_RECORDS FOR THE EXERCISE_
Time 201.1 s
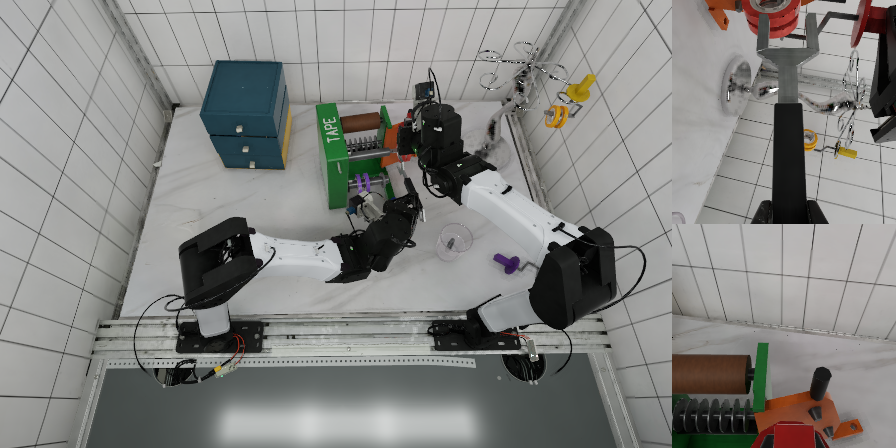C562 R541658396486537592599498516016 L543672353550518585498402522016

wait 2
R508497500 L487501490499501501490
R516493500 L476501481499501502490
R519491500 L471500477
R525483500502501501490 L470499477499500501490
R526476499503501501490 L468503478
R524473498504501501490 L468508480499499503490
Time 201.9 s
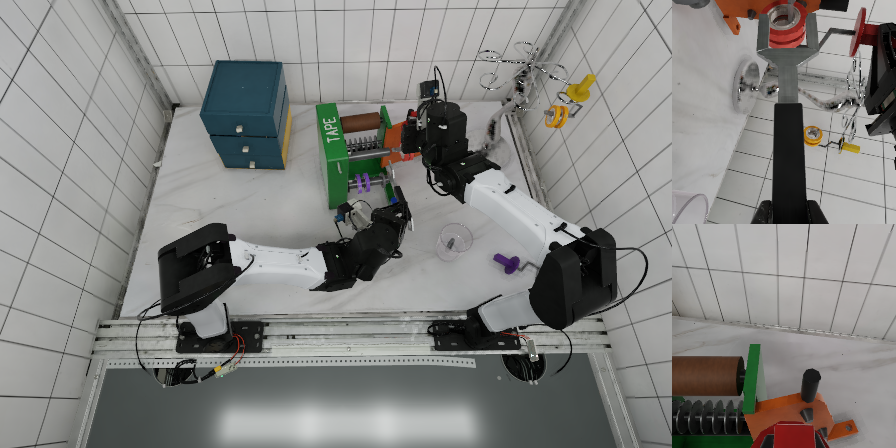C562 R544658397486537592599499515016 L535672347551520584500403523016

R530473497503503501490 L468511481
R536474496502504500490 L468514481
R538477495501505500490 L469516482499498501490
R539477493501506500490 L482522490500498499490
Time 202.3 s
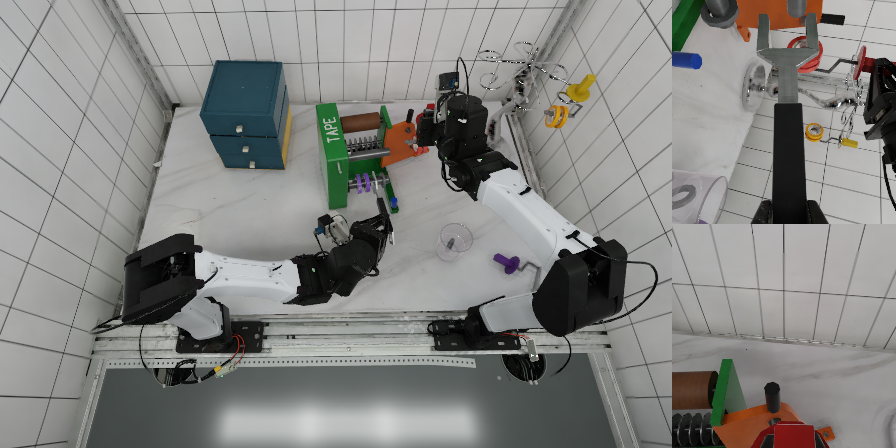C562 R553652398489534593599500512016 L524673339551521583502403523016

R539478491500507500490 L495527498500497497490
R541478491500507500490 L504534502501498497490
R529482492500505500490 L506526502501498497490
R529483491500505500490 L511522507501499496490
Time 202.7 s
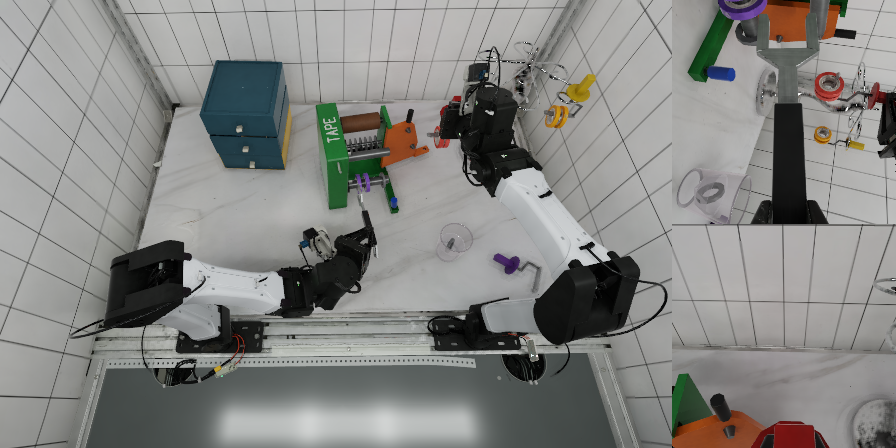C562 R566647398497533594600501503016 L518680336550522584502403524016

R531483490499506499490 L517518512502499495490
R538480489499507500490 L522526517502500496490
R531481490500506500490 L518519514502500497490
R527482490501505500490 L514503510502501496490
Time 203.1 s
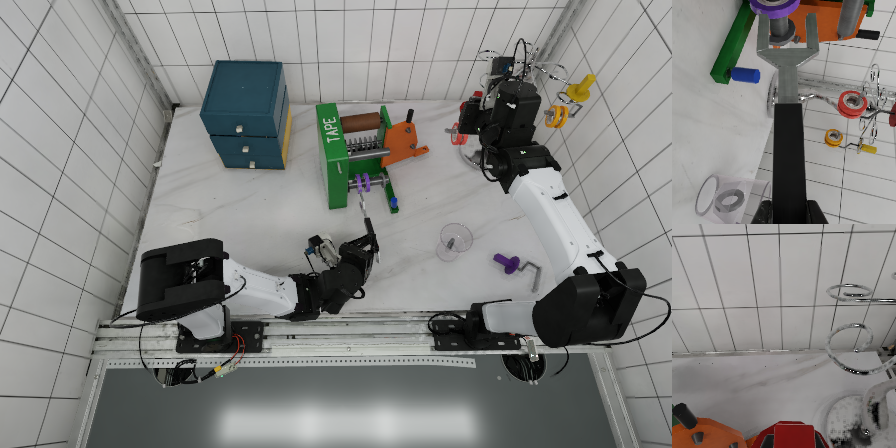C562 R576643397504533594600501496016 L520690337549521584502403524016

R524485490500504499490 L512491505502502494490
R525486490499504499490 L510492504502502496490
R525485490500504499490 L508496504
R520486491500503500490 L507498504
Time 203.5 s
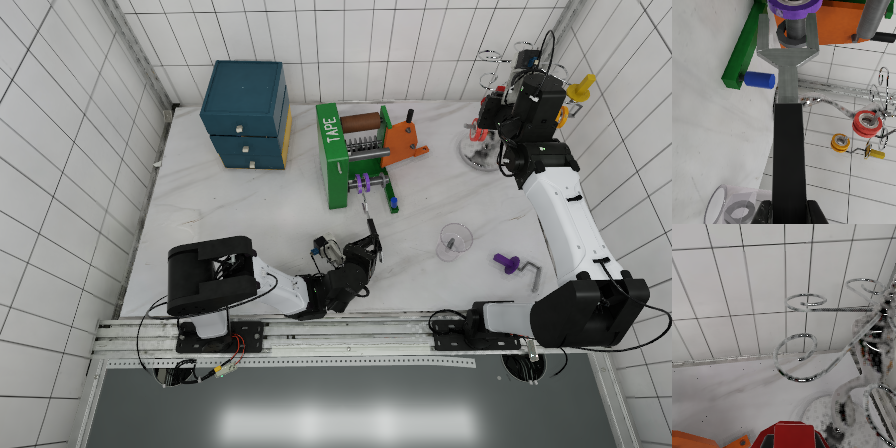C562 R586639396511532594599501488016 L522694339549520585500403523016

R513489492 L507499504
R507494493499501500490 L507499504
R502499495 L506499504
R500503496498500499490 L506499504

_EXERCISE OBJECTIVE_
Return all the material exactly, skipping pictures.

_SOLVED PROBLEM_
Time 201.1 s
C562 R541658396486537592599498516016 L543672353550518585498402522016

wait 2
R508497500 L487501490499501501490
R516493500 L476501481499501502490
R519491500 L471500477
R525483500502501501490 L470499477499500501490
R526476499503501501490 L468503478
R524473498504501501490 L468508480499499503490
Time 201.9 s
C562 R544658397486537592599499515016 L535672347551520584500403523016

R530473497503503501490 L468511481
R536474496502504500490 L468514481
R538477495501505500490 L469516482499498501490
R539477493501506500490 L482522490500498499490
Time 202.3 s
C562 R553652398489534593599500512016 L524673339551521583502403523016

R539478491500507500490 L495527498500497497490
R541478491500507500490 L504534502501498497490
R529482492500505500490 L506526502501498497490
R529483491500505500490 L511522507501499496490
Time 202.7 s
C562 R566647398497533594600501503016 L518680336550522584502403524016

R531483490499506499490 L517518512502499495490
R538480489499507500490 L522526517502500496490
R531481490500506500490 L518519514502500497490
R527482490501505500490 L514503510502501496490
Time 203.1 s
C562 R576643397504533594600501496016 L520690337549521584502403524016

R524485490500504499490 L512491505502502494490
R525486490499504499490 L510492504502502496490
R525485490500504499490 L508496504
R520486491500503500490 L507498504
Time 203.5 s
C562 R586639396511532594599501488016 L522694339549520585500403523016

R513489492 L507499504
R507494493499501500490 L507499504
R502499495 L506499504
R500503496498500499490 L506499504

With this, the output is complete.